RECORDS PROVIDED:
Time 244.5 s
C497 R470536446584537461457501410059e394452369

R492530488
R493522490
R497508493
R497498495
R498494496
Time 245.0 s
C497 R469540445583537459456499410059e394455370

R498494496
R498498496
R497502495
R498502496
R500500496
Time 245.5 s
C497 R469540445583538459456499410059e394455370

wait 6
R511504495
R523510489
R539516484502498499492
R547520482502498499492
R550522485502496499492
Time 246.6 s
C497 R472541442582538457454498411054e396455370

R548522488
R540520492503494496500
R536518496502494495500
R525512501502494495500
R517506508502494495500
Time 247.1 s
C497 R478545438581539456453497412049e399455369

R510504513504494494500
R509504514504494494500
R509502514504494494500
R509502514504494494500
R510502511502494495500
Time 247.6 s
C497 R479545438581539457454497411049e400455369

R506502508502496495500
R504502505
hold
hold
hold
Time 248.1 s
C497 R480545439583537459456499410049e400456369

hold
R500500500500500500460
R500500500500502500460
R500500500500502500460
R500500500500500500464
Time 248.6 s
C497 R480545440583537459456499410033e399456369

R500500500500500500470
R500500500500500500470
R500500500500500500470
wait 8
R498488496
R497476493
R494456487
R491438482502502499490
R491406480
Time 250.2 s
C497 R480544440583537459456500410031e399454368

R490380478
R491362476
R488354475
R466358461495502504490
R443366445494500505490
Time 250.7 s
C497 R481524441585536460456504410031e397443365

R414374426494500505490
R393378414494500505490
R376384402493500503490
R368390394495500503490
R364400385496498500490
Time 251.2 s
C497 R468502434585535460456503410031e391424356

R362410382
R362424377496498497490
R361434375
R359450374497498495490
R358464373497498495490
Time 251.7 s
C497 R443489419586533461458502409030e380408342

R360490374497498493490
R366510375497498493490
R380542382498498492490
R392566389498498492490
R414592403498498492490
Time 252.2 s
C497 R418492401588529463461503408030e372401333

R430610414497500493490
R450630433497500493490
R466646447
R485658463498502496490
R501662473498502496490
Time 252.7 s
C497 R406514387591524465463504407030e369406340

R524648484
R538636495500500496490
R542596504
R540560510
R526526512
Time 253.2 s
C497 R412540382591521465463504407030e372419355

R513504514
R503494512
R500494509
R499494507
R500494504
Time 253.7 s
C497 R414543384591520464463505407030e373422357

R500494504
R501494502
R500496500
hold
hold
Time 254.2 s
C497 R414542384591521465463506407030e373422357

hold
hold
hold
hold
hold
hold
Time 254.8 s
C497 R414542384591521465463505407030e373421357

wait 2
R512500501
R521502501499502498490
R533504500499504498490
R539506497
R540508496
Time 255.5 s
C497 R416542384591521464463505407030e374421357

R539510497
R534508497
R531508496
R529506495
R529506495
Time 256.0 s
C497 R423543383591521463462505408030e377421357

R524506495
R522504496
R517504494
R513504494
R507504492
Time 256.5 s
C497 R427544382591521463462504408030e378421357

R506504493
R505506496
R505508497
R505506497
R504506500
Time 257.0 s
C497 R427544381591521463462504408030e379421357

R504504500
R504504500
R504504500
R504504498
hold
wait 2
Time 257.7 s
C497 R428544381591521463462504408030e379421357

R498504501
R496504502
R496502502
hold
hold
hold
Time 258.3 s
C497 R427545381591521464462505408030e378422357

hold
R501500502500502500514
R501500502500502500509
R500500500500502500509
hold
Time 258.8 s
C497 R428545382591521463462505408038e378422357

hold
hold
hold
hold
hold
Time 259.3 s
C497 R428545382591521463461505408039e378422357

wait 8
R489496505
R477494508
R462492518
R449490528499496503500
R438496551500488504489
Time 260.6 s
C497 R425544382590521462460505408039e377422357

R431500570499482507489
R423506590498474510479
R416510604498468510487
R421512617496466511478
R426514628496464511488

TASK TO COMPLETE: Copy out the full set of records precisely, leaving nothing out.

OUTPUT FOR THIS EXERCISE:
Time 244.5 s
C497 R470536446584537461457501410059e394452369

R492530488
R493522490
R497508493
R497498495
R498494496
Time 245.0 s
C497 R469540445583537459456499410059e394455370

R498494496
R498498496
R497502495
R498502496
R500500496
Time 245.5 s
C497 R469540445583538459456499410059e394455370

wait 6
R511504495
R523510489
R539516484502498499492
R547520482502498499492
R550522485502496499492
Time 246.6 s
C497 R472541442582538457454498411054e396455370

R548522488
R540520492503494496500
R536518496502494495500
R525512501502494495500
R517506508502494495500
Time 247.1 s
C497 R478545438581539456453497412049e399455369

R510504513504494494500
R509504514504494494500
R509502514504494494500
R509502514504494494500
R510502511502494495500
Time 247.6 s
C497 R479545438581539457454497411049e400455369

R506502508502496495500
R504502505
hold
hold
hold
Time 248.1 s
C497 R480545439583537459456499410049e400456369

hold
R500500500500500500460
R500500500500502500460
R500500500500502500460
R500500500500500500464
Time 248.6 s
C497 R480545440583537459456499410033e399456369

R500500500500500500470
R500500500500500500470
R500500500500500500470
wait 8
R498488496
R497476493
R494456487
R491438482502502499490
R491406480
Time 250.2 s
C497 R480544440583537459456500410031e399454368

R490380478
R491362476
R488354475
R466358461495502504490
R443366445494500505490
Time 250.7 s
C497 R481524441585536460456504410031e397443365

R414374426494500505490
R393378414494500505490
R376384402493500503490
R368390394495500503490
R364400385496498500490
Time 251.2 s
C497 R468502434585535460456503410031e391424356

R362410382
R362424377496498497490
R361434375
R359450374497498495490
R358464373497498495490
Time 251.7 s
C497 R443489419586533461458502409030e380408342

R360490374497498493490
R366510375497498493490
R380542382498498492490
R392566389498498492490
R414592403498498492490
Time 252.2 s
C497 R418492401588529463461503408030e372401333

R430610414497500493490
R450630433497500493490
R466646447
R485658463498502496490
R501662473498502496490
Time 252.7 s
C497 R406514387591524465463504407030e369406340

R524648484
R538636495500500496490
R542596504
R540560510
R526526512
Time 253.2 s
C497 R412540382591521465463504407030e372419355

R513504514
R503494512
R500494509
R499494507
R500494504
Time 253.7 s
C497 R414543384591520464463505407030e373422357

R500494504
R501494502
R500496500
hold
hold
Time 254.2 s
C497 R414542384591521465463506407030e373422357

hold
hold
hold
hold
hold
hold
Time 254.8 s
C497 R414542384591521465463505407030e373421357

wait 2
R512500501
R521502501499502498490
R533504500499504498490
R539506497
R540508496
Time 255.5 s
C497 R416542384591521464463505407030e374421357

R539510497
R534508497
R531508496
R529506495
R529506495
Time 256.0 s
C497 R423543383591521463462505408030e377421357

R524506495
R522504496
R517504494
R513504494
R507504492
Time 256.5 s
C497 R427544382591521463462504408030e378421357

R506504493
R505506496
R505508497
R505506497
R504506500
Time 257.0 s
C497 R427544381591521463462504408030e379421357

R504504500
R504504500
R504504500
R504504498
hold
wait 2
Time 257.7 s
C497 R428544381591521463462504408030e379421357

R498504501
R496504502
R496502502
hold
hold
hold
Time 258.3 s
C497 R427545381591521464462505408030e378422357

hold
R501500502500502500514
R501500502500502500509
R500500500500502500509
hold
Time 258.8 s
C497 R428545382591521463462505408038e378422357

hold
hold
hold
hold
hold
Time 259.3 s
C497 R428545382591521463461505408039e378422357

wait 8
R489496505
R477494508
R462492518
R449490528499496503500
R438496551500488504489
Time 260.6 s
C497 R425544382590521462460505408039e377422357

R431500570499482507489
R423506590498474510479
R416510604498468510487
R421512617496466511478
R426514628496464511488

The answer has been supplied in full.